Bekerja dengan Mata-mata

Kurang setahun setelah CrowdStrike didirikan, Kurz dan Alperovitch mengajak Shawn Henry — mantan asisten direktur eksekutif FBI — untuk mengepalai sayap konsultasi keamanan siber.

Tahun 2014, departemen yang dipimpin Henry mengeluarkan banyak tuduhan peretasan dan spionase terhadap Tiongkok, Rusia, dan Korea Utara. Informasi yang diberikan CrowdStrike membantu Departemen Kehakiman AS mengeluarkan dakwaan terhadap lima perwira militer Tiongkok yang diduga meretas perusahaan energi AS.

Russiagate

CrowdStrike dipekerjakan Komite Nasional Pertai Demokrat (DNC) AS untuk menyelidiki pencurian data dari server tahun 2016. Diterbitkan oleh WikiLeaks, data itu mengungkapkan DNC mencurangi Bernie Sanders dalam pemilihan pendahuluan Partai Demokrat, dan Hillary Clinton secara efektif mengeluarkan uang untuk mengendalikan DNC.

Sialnya, CrowdStrike menyimpulkan bahwa Rusia berada di balik pelanggaran itu, dan Henry memberikan kesaksian kepada Kongres bahwa perusahaannya melihat aktivitas yang dikaitkan dengan pemerintah Rusia.

Penilaian Henry memperkuat Penilaian Komunitas Intelejen pada Januari 2017, yang menyatakan mata-mata AS menetapkan bahwa Rusia menyadap data dalam jumlah besar dari DNC.

Dokumen ini kemudian digunakan untuk membenarkan penyelidikan dua tahun oleh Penasehat Khusus Robert Mueller atas dugaan campur tangan Rusia dalam pemilihan presiden 2016.

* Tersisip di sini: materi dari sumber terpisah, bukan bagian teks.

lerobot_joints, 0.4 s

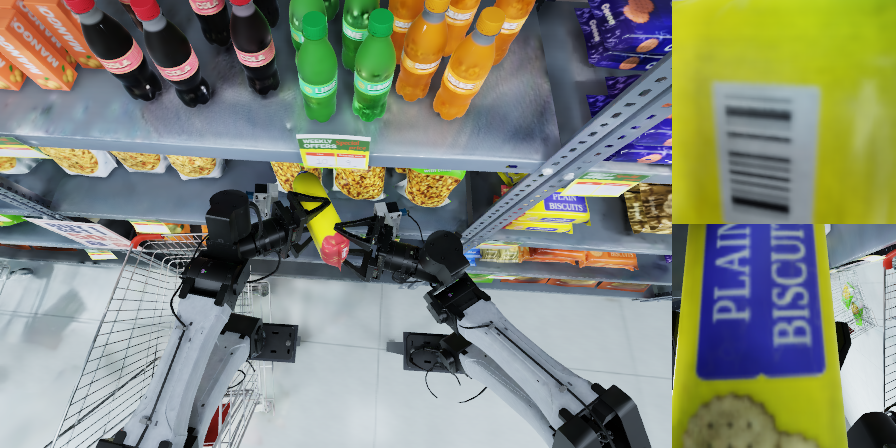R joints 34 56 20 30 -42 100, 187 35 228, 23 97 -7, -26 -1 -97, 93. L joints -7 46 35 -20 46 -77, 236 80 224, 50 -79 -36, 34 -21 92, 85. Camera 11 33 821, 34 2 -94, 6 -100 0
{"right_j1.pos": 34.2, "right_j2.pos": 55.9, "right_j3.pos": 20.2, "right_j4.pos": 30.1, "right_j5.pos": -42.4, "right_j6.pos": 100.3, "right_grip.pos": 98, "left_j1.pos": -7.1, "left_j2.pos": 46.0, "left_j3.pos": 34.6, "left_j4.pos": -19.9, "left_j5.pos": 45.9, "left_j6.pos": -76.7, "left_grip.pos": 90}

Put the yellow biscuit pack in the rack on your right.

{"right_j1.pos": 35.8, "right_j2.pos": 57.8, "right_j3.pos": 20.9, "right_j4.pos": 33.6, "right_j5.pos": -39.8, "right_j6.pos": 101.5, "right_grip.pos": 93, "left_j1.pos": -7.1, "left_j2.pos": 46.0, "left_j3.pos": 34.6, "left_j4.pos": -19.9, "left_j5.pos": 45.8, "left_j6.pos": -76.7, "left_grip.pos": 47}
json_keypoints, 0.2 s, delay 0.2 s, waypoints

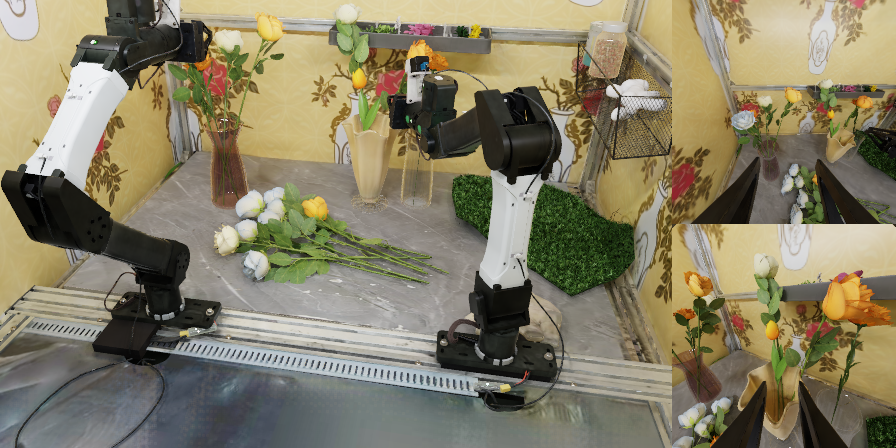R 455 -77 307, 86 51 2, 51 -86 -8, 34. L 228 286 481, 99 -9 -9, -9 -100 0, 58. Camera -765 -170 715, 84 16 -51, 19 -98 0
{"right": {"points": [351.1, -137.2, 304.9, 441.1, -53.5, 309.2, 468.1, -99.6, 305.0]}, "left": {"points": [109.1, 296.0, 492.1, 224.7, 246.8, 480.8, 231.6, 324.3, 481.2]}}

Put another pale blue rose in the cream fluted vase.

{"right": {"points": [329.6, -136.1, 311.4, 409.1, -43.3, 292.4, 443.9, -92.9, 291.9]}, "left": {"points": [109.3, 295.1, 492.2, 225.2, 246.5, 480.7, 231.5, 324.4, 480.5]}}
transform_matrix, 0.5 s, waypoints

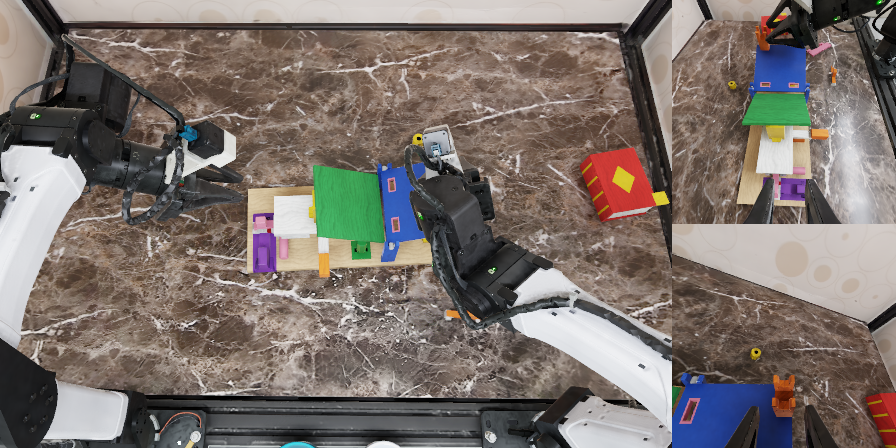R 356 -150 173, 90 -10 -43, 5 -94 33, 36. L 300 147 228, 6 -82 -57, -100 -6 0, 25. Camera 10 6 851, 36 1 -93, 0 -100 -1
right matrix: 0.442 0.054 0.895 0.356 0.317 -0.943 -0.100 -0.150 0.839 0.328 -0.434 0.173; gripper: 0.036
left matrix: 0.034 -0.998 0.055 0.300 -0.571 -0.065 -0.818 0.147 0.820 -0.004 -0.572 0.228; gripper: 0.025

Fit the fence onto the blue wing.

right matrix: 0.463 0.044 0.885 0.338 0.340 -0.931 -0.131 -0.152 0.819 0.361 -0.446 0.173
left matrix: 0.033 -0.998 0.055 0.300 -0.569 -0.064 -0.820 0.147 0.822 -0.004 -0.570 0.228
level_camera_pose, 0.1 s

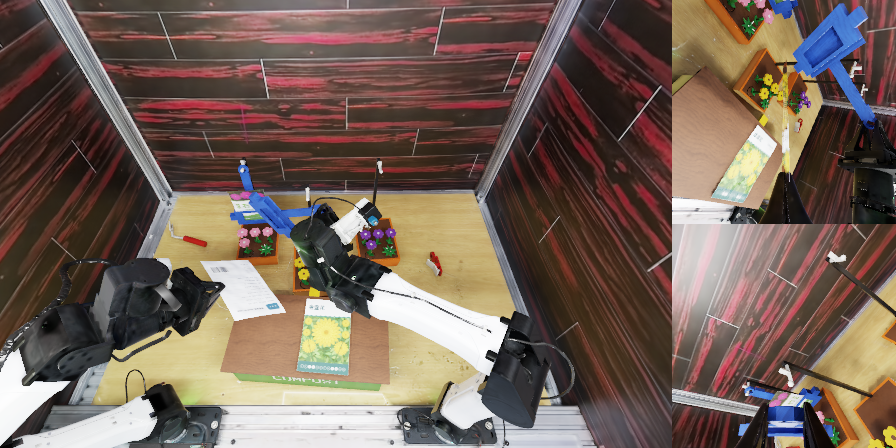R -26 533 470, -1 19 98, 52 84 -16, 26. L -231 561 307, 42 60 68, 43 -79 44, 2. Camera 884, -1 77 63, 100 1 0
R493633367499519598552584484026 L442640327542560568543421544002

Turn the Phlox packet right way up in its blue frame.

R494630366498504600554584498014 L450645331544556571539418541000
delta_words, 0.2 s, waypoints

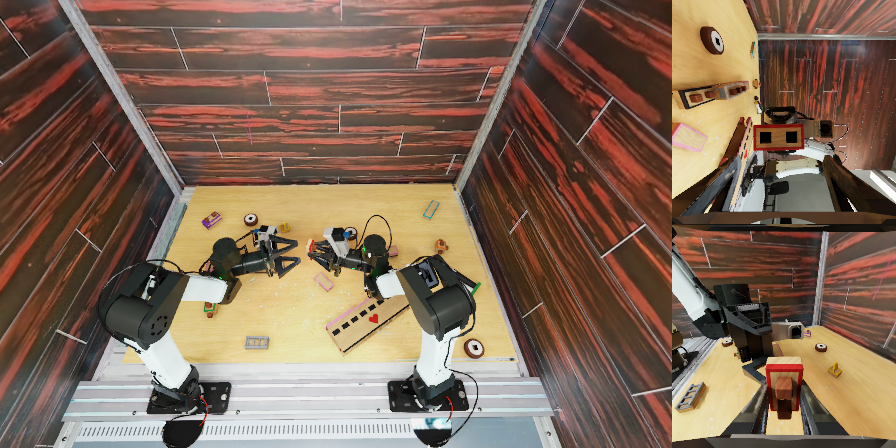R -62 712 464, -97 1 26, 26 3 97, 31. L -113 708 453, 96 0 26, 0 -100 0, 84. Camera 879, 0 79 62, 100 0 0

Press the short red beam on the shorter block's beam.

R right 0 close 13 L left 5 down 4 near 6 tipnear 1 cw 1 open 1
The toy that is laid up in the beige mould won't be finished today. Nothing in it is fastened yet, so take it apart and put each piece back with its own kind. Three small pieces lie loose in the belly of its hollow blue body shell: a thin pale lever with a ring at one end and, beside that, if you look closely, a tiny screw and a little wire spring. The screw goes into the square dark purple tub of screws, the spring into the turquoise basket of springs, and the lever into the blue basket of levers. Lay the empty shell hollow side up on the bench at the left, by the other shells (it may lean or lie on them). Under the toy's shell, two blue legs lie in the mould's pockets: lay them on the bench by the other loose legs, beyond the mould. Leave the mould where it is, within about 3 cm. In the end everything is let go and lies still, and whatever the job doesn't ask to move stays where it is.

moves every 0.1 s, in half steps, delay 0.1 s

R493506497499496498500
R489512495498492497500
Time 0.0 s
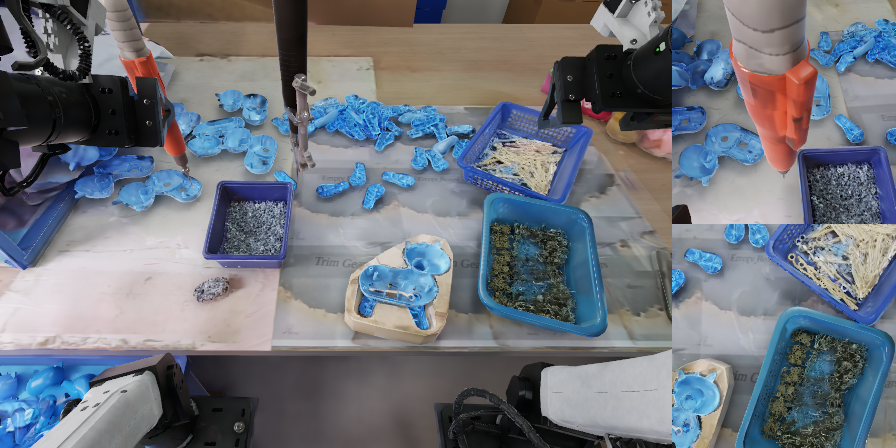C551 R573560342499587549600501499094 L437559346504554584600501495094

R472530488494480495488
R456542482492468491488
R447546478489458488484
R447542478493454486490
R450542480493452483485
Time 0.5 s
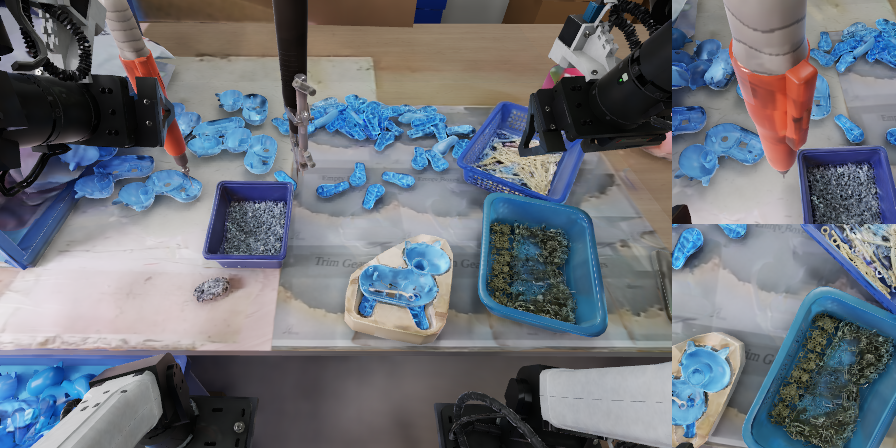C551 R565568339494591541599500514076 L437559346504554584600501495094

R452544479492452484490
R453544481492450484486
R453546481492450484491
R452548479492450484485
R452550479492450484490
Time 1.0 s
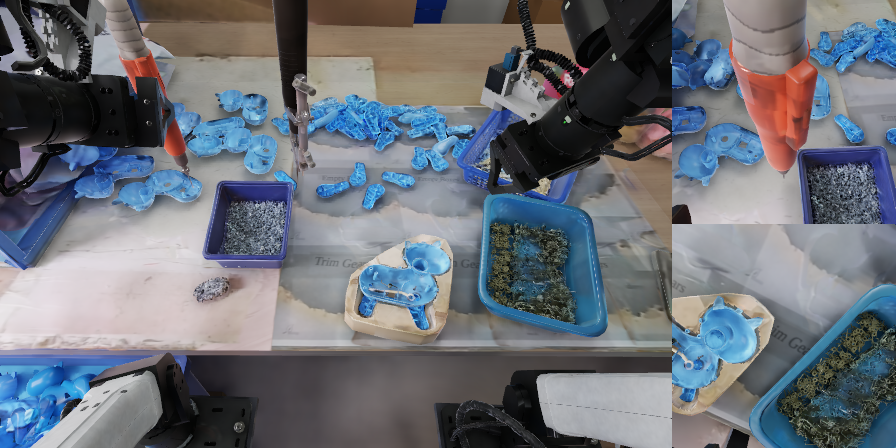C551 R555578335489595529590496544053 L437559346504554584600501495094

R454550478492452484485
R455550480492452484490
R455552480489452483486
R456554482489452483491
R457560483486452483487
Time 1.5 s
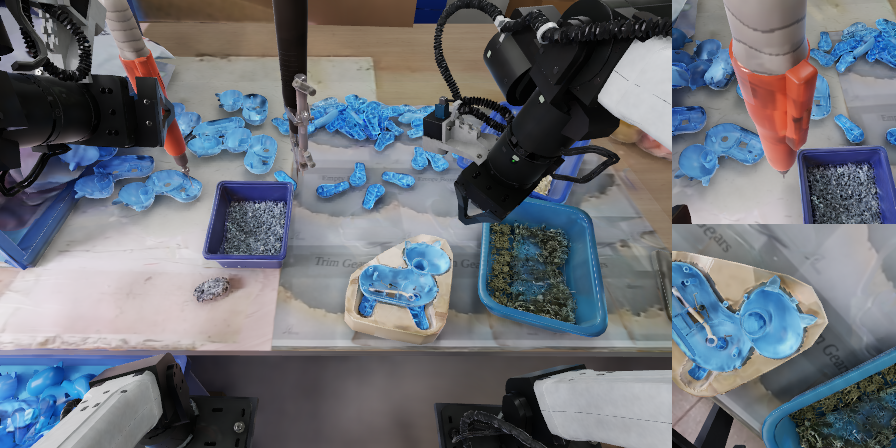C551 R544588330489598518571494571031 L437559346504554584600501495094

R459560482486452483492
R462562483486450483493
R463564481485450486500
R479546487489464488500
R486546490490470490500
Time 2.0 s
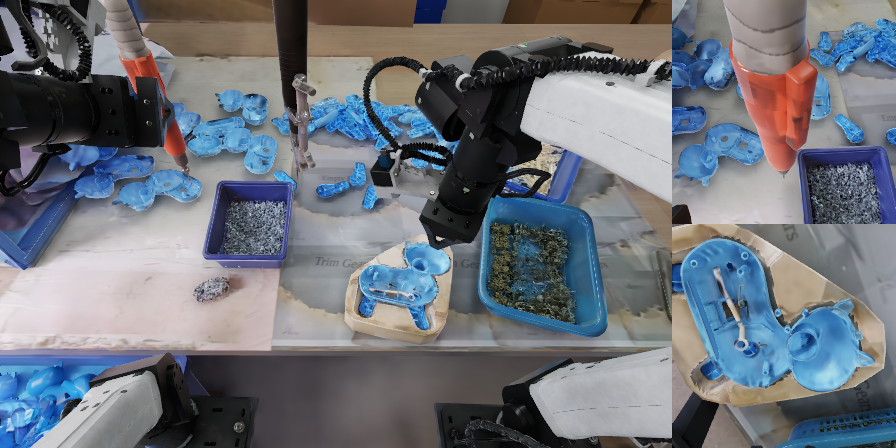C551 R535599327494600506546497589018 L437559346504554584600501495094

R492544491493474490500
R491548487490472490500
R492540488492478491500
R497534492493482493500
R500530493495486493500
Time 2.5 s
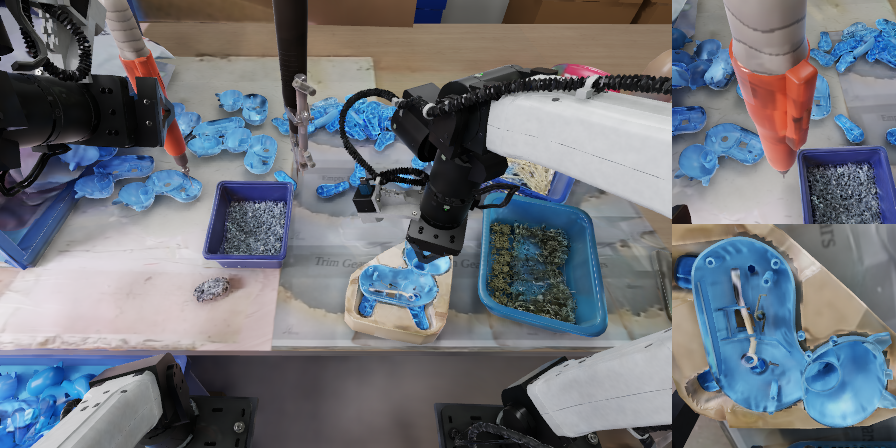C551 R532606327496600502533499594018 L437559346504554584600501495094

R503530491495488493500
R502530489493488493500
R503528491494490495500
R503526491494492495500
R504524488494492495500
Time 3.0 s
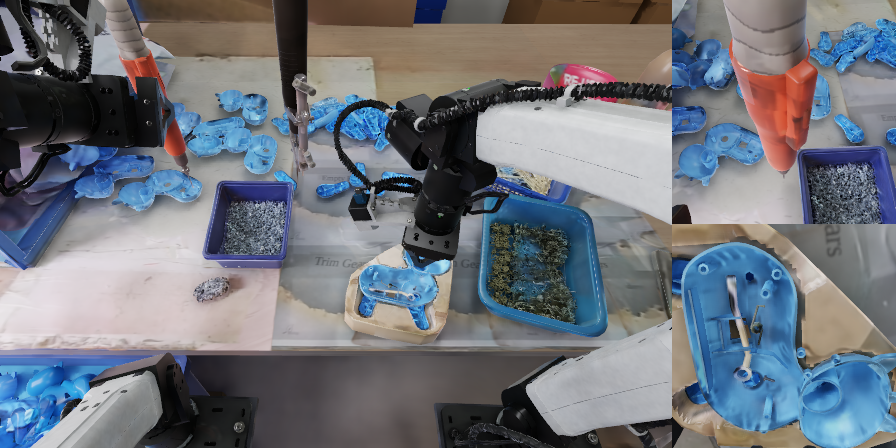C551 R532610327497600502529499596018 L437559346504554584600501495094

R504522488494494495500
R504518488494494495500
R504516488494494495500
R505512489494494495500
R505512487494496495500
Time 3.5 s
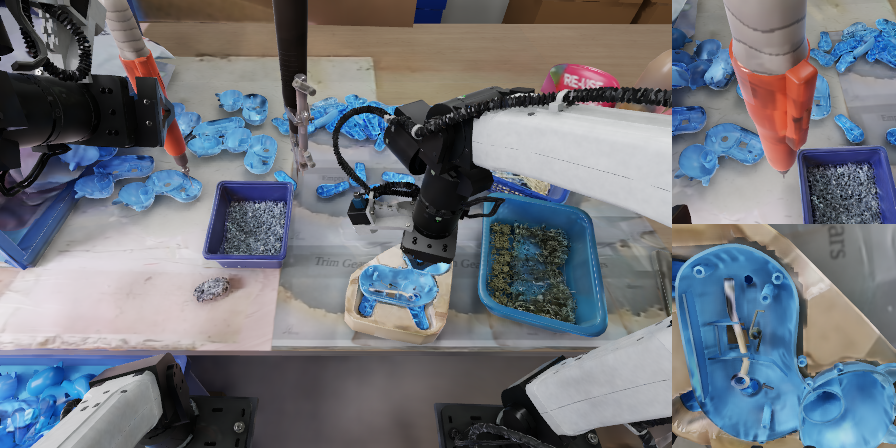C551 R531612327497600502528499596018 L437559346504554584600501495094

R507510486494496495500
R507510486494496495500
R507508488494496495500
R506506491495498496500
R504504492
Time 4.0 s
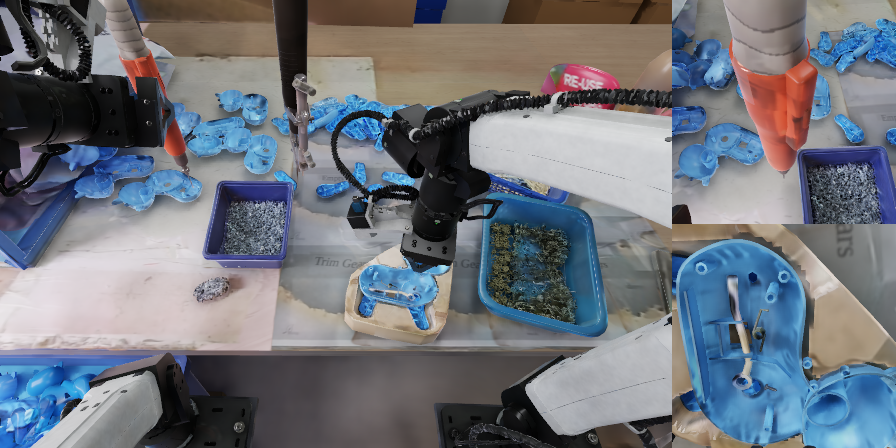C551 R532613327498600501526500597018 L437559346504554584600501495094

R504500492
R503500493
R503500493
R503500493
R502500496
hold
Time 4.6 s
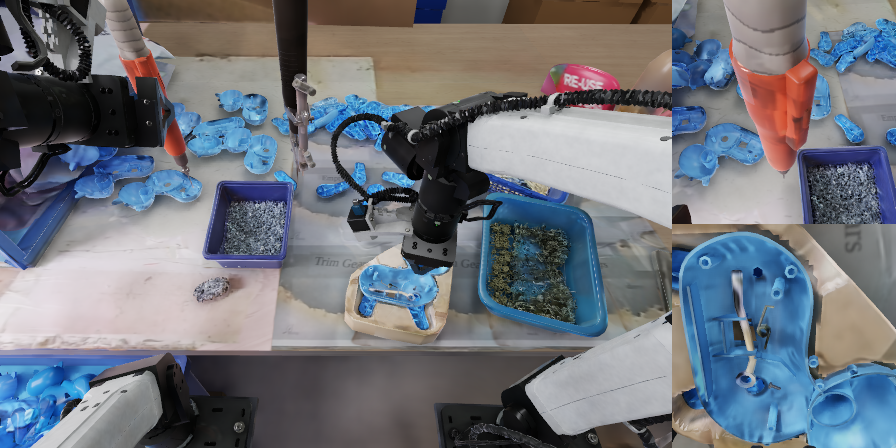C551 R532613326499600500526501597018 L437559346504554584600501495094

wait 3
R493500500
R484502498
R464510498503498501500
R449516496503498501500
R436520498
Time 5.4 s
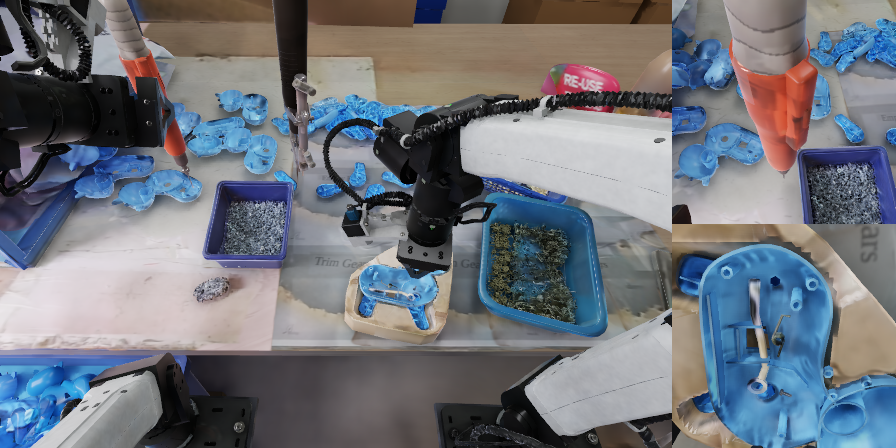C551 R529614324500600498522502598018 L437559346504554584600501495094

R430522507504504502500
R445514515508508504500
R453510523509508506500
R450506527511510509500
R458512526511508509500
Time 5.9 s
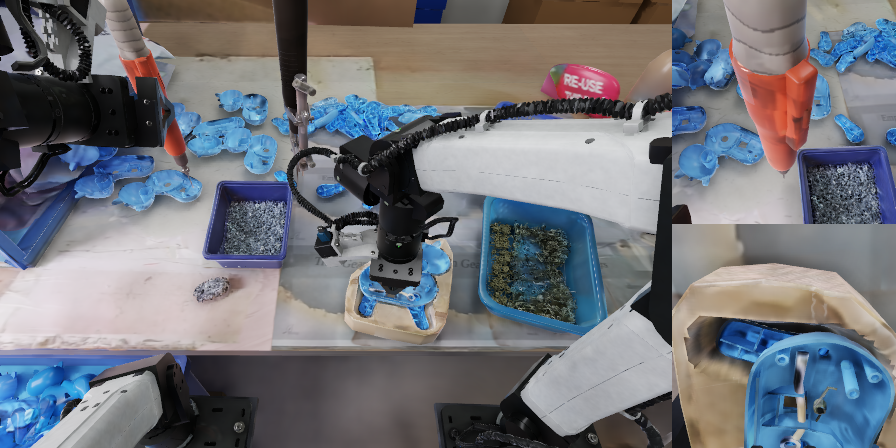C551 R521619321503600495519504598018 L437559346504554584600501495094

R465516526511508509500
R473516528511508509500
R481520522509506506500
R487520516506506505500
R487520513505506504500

Namun, transkrip lengkap kesaksian Henry baru dibuka tahun 2020. Dalam transkrip lengkap itu Henry mengatakan kepada anggota parlemen AS bahwa perusahaannya tidak memiliki bukti bahwa file apa pun benar-benar dieksfiltrasi dari server DNC, bahwa hanya ada bukti tidak langsung yang diambil dari server DC bahwa data telah dieksfiltrasi.

Pendiri WikiLeaks Julian Asange tahun 2016 mengatakan Seth Rich, seorang staf DNC yang meninggal mencurigakan, adalah sumber kebocoran. William Binney, mantan pejabat NSA dan pengungkap fakta, tahun 2017 berargumen bahwa semua bukti menunjukan kebocoran merupakan ulah orang dalam DNC yang tidak puas.